Une étudiante, vendeuse de confiseries dans un cinéma, se laisse draguer par un type dont elle ne sait pas s’il lui plaît. Créant un semblant d’intimité par SMS, il finit par décrocher un rendez-vous puis l’entraîne dans son appart de célibataire… où elle se prend à douter : et si ce « mec à chats » était en fait un tueur en série ?

Autre récit : une fillette solitaire de 12 ans est abordée dans un parc par un vagabond à cheveux longs, disciple du tueur illuminé Charles Manson, qui la dégoûte et l’obsède à la fois…

Dès la parution de la première nouvelle citée, « Cat Person », en décembre 2017, dans le « New Yorker », l’Américaine Kristen Roupenian (née en 1981) s’est imposée comme une fine observatrice des dédales du désir féminin mais aussi de l’emprise des fantasmes, qui peuvent (ou non) basculer dans l’horreur.

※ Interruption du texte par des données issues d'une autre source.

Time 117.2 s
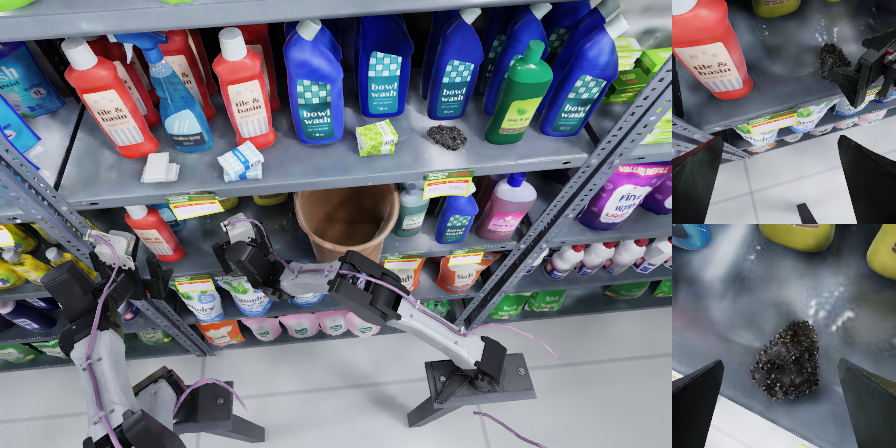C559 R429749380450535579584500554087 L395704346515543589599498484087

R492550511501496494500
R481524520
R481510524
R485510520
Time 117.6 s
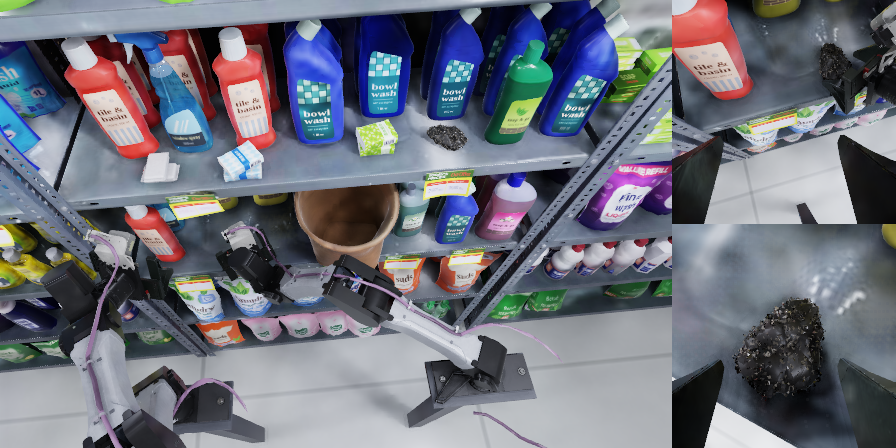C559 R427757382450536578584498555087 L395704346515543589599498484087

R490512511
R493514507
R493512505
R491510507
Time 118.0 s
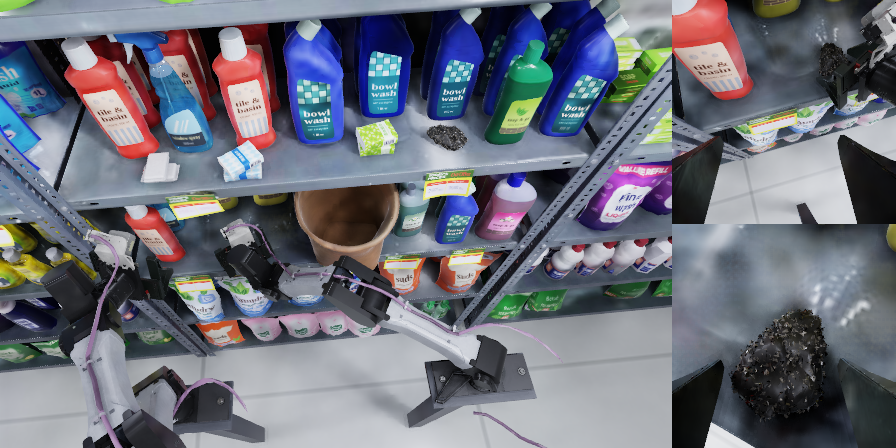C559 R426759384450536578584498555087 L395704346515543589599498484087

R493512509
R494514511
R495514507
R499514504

Elle déploie avec ironie les ambiguïtés du date (rendez-vous amoureux à l’américaine), explore la zone d’ombre du non-consentement et décrit le processus de réinterprétation permanente du comportement masculin par ses héroïnes hésitantes.

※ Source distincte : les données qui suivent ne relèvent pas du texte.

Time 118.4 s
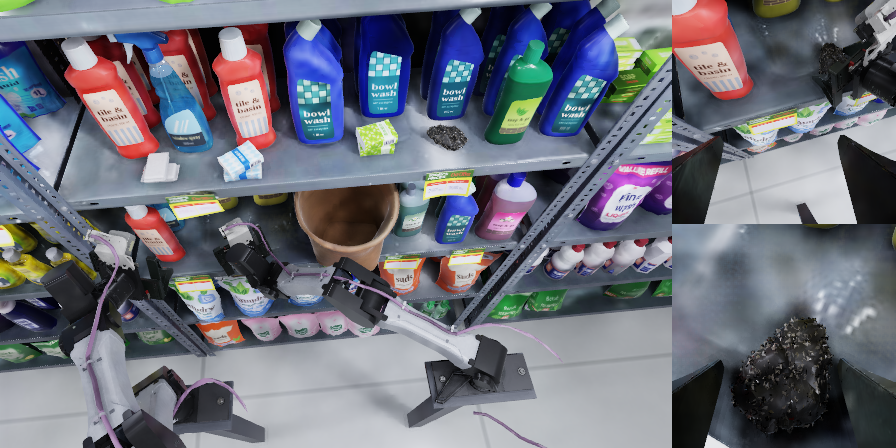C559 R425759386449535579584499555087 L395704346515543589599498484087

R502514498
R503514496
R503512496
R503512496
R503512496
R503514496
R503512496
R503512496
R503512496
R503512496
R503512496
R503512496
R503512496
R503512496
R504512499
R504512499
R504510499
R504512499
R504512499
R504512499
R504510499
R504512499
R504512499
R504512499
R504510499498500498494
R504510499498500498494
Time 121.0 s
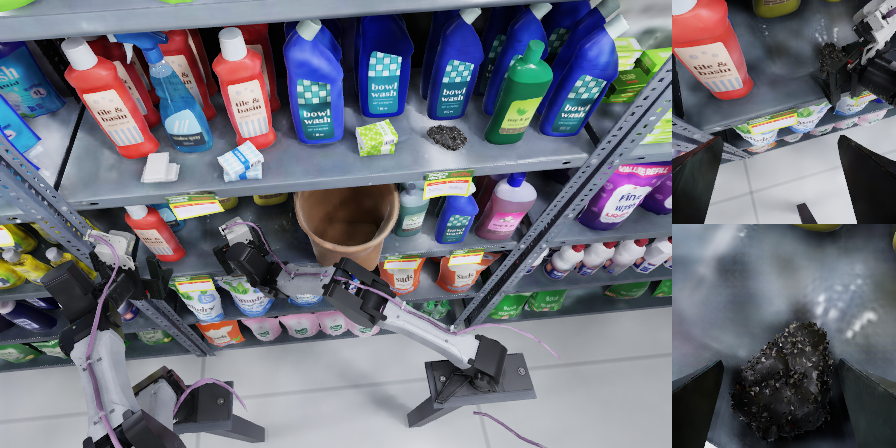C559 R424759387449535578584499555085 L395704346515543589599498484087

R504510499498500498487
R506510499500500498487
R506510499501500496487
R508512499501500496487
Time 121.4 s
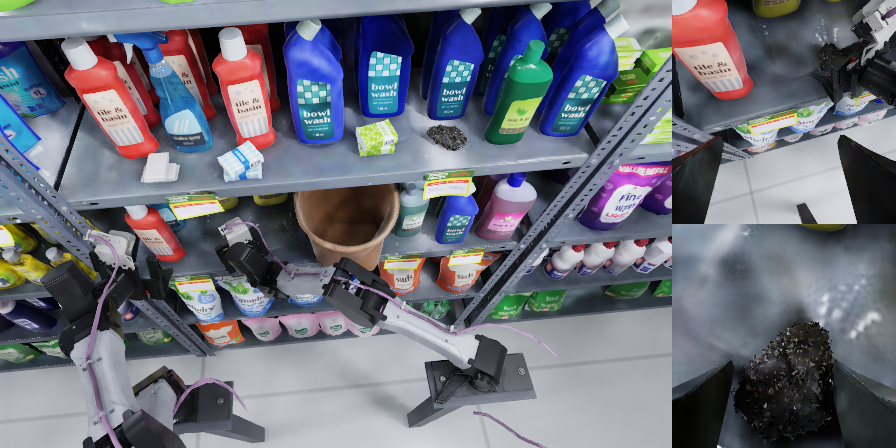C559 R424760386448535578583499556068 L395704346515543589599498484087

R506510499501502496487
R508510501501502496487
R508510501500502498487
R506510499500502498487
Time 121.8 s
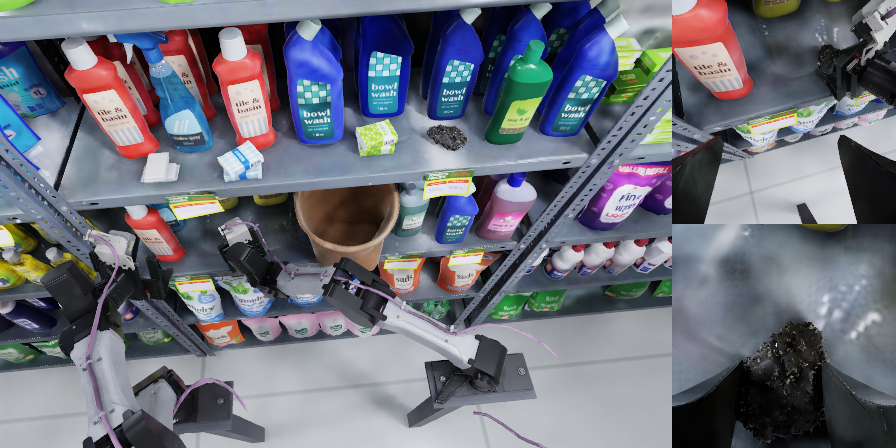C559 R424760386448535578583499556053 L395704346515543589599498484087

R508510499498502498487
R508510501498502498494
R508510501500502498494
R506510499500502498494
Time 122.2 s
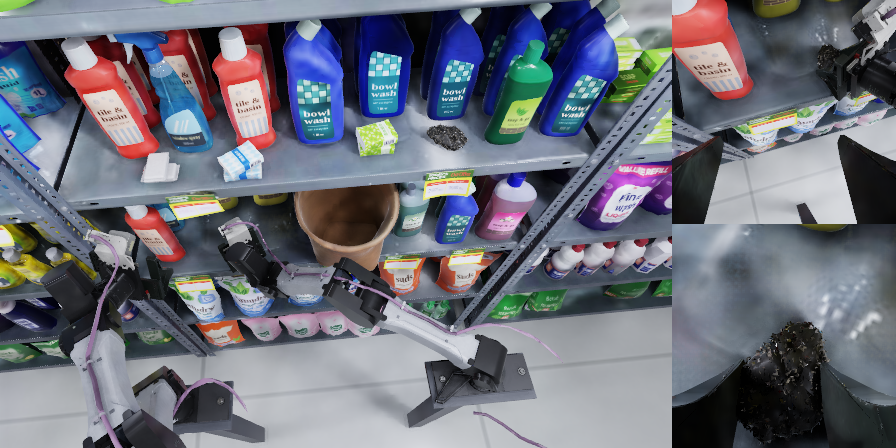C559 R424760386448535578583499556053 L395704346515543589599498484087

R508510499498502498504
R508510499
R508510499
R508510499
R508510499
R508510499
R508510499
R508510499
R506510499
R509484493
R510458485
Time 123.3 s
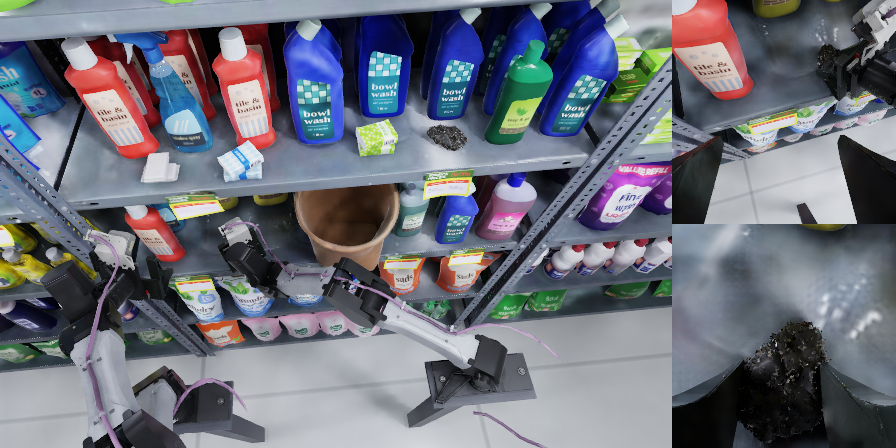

Avec ce recueil de 12 nouvelles dédié à sa mère, qui lui « a appris à aimer ce qui [lui] fait peur », elle confirme être une analyste des méandres de la conscience féminine mais aussi de la part d’ombre monstrueuse qui peut soudain affleurer dans les vies américaines les plus ordinaires.

Le récit avance à coups de brefs dialogues, et le ton apparemment neutre sert d’écrin à des descriptions cruelles : « Elle regarda sa mère, avec sa coupe ridicule aux pointes trop effilées qui lui donnait l’allure d’un vieil oiseau effarouché. »

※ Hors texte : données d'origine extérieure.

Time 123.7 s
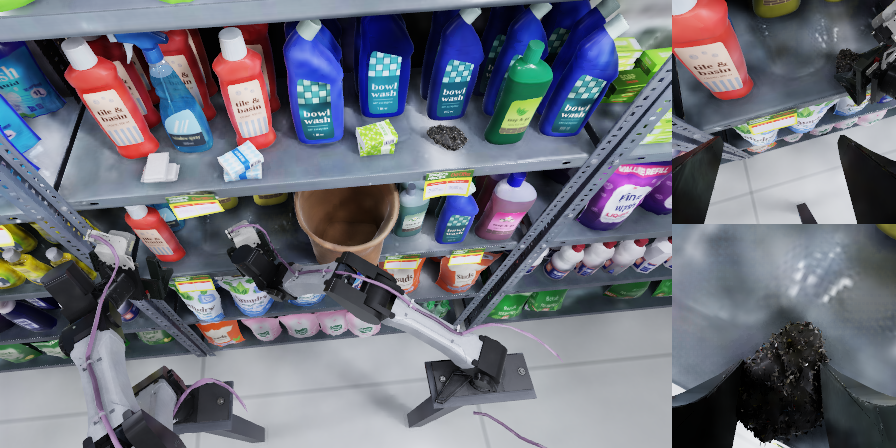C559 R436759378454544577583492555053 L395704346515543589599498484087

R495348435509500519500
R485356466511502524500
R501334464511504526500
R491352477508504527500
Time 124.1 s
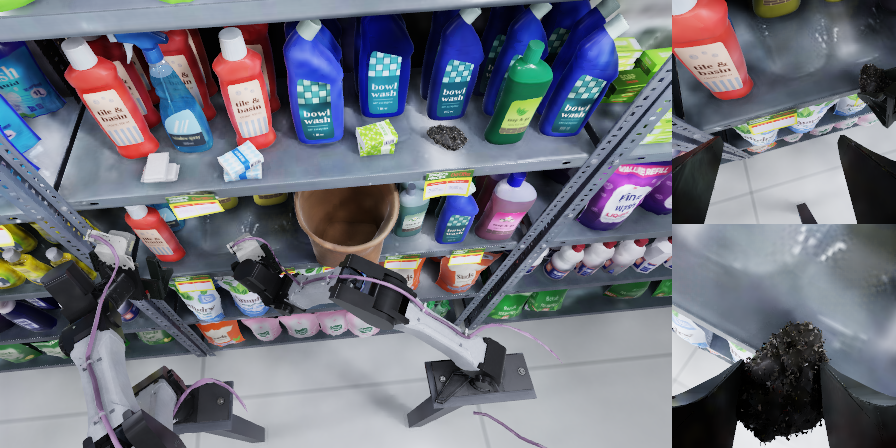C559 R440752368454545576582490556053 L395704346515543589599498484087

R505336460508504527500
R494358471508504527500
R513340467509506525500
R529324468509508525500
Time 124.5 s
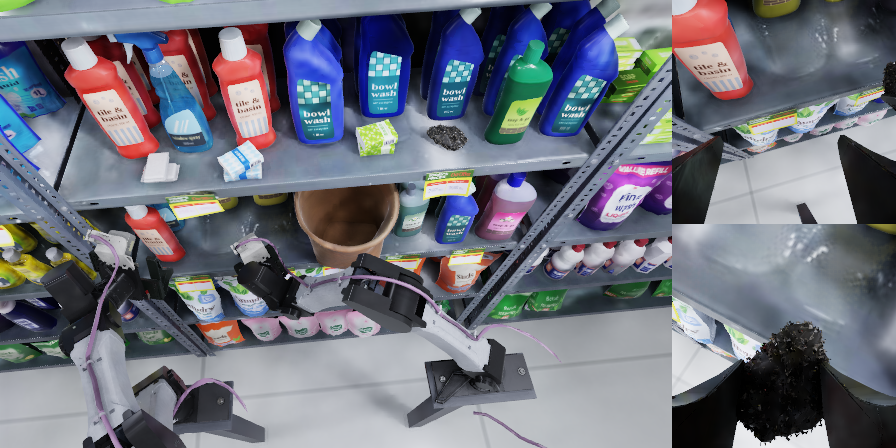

Roupenian sait aussi se glisser dans la peau d’un homme et pratiquer de soudains décentrements du récit. Dans une nouvelle marquante, elle plonge le lecteur, sans indication de lieu, dans un pays lointain où un jeune coopérant est assiégé par une bande d’écolières diaboliquement insolentes et par un être invisible qui tambourine sur ses murs. Jusqu’à ce que le lecteur découvre que l’action se passe au Kenya et qu’il s’agit d’une tradition des Luyias.

Son art du conte incisif a valu à Roupenian de voir les droits de son recueil achetés par la chaîne HBO, qui compte en tirer une minisérie… Ça promet.


David Fontaine : le Canard enchaîné. 30/10/2019


  • Le livre : « Avoue que t’en meurs d’envie » de Kristen Roupenian (NiL). 394 p., 20 €. Traduit de l’anglais (Etats-Unis) par Marguerite Capelle.